Big Banks Increase Mortgage Loans

If you are in doubt about a recovery in housing, some economic facts may sway you into believing that at least a sputtering recovery may be happening.

Due to a strong increase in mortgage loans, both JP Morgan Chase and Wells Fargo, recorded significant profits in the last quarter, July – September.

Wells Fargo generated $139 billion in mortgages for the quarter, an increase from a year earlier of $50 billion. Wells Fargo is the nation’s largest mortgage lender with a portfolio three times the size of its nearest competitor.

Each bank stated double digit increases in earnings as a small growth in housing sales begins to take hold.

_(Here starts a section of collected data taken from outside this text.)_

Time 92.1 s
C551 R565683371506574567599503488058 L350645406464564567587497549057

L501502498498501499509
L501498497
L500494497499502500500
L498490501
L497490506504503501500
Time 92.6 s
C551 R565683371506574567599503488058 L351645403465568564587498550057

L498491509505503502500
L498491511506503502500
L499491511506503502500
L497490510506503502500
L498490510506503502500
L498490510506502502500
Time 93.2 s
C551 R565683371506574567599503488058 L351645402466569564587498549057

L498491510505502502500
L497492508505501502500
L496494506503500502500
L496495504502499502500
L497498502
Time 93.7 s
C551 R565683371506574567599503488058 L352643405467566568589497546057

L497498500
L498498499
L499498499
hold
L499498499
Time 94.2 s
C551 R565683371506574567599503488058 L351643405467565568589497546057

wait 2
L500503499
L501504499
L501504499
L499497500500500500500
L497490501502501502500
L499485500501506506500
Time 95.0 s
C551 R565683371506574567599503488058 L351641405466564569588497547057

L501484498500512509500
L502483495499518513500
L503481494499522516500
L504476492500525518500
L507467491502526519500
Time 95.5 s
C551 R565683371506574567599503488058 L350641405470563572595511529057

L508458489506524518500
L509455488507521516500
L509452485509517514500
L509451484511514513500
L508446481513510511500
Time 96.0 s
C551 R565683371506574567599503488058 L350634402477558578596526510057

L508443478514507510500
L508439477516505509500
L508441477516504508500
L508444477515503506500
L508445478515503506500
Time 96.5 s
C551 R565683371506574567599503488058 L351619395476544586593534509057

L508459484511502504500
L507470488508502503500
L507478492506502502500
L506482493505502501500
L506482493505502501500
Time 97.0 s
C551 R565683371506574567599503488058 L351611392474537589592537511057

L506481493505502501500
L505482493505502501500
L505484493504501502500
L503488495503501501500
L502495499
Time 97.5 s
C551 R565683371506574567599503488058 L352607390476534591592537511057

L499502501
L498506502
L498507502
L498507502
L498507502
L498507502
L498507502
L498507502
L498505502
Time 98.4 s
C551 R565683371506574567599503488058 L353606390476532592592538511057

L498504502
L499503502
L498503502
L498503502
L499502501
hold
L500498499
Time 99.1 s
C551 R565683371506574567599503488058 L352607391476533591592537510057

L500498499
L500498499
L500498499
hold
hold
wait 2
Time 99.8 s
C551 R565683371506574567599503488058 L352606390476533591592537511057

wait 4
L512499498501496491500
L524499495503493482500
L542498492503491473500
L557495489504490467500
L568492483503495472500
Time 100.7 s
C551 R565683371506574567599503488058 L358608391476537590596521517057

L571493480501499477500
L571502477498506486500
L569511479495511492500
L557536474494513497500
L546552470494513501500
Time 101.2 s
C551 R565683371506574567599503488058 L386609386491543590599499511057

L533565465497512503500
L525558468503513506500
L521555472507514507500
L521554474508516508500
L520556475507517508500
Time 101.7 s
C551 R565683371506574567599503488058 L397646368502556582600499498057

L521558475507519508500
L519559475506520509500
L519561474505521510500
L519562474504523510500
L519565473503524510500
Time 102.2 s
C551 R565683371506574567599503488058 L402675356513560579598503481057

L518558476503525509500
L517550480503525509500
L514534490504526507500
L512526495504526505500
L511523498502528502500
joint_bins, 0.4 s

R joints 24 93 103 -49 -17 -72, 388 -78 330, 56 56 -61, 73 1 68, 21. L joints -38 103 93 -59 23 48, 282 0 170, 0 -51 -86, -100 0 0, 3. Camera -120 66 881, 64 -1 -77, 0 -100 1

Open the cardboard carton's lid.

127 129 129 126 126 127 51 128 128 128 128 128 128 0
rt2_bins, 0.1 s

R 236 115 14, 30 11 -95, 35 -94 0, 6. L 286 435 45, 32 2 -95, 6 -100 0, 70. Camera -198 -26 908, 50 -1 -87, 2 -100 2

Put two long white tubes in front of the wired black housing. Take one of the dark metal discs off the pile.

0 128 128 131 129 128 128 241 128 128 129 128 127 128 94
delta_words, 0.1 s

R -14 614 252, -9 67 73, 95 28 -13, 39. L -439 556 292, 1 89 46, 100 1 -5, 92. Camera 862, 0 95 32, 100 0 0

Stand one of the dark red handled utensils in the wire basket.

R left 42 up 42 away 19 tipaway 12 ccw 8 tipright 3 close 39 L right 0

The current environment of historically low interest rates, quantitative easing by the Federal Reserve* and an overnight fed funds rate of zero have certainly contributed to the turnaround.*

In September, the Fed announced it would start buying $40 billion of mortgage bonds per month. This statement has helped drop interest rates and spurred a wave of new buying.* Seeing that the economic situation is changing, the Federal Reserve is doing what it can to push the recovery further.

*Financial concepts:

  • Quantitative easing is aimed at reducing interest rates through the Fed buying Treasury bonds in the open market. The influx of cash to financial institutions increases reserves that compel them to lend out the money, thus more supply and hence a lowering of interest rates.
  • The overnight rate for banks to borrow from the Fed is now zero, this means banks may utilize funds for their operations at no interest. The general interest rate for loans goes up or down depending on the base level set by the overnight rate. So today, general interest rates are quite low, abnormally low. The average 30-year fixed rate loan is currently at 3.39 %. Last year at this time, the average rate was at 4.12%
  • The buying of mortgage backed securities from Fannie Mae and Freddie Mac, like quantitative easing should put more cash into the market. The idea is that investors having sold their holdings to the Fed might now take their cash and invest in housing or buying foreclosed properties, and this would increase prices of homes in the market, returning health to the industry, and increasing mortgage loans and the health of banks.